I suspect that electronics manufacturers include in-line fuses because the typical boater installs more than one device on a single switched/fused circuit. Hence the need for individual circuit protection. In addition, most electronics come with smaller gauge wires that have limited ampacity and require suitable fuses.

If you wire each device individually to a dedicated fuse block and size the fuse for that device the same as the mfg, then you are not negating the mfg intent. You'll also have easy access to the fuses, and won't be hunting through a mass of wiring to find that in line fuse somewhere. In-line fuse holders are problematic as well. Don't like most of them.

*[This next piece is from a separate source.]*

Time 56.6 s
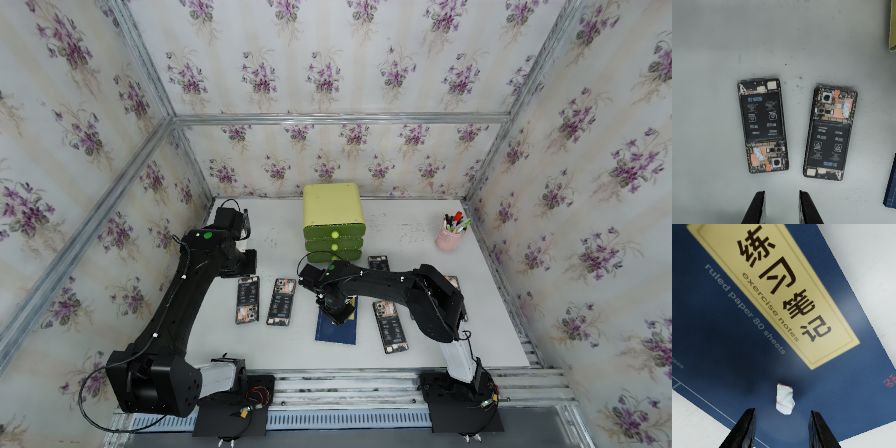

I set up a pair of Blue Seas 12-place fuse blocks, each powered by a 30A breaker. Removed all inline fuses and switched each piece of electronics separately, with fuses in the fuse block corresponding to those of the mfg.
All fuses easily accessible, and replaceable with minimal effort.

Not exactly germane to this discussion, but each fuse block is powered from a different battery, and the electronics are split between the two so there is some redundancy. In addition, they can be cross-tied in the event of a failure.

I have two additional 30A breakers supplying the helm with power through a panel of about 20 thermal breakers for helm devices which are then individually switched--wipers, horn, nav lights, panel lights, blower, etc.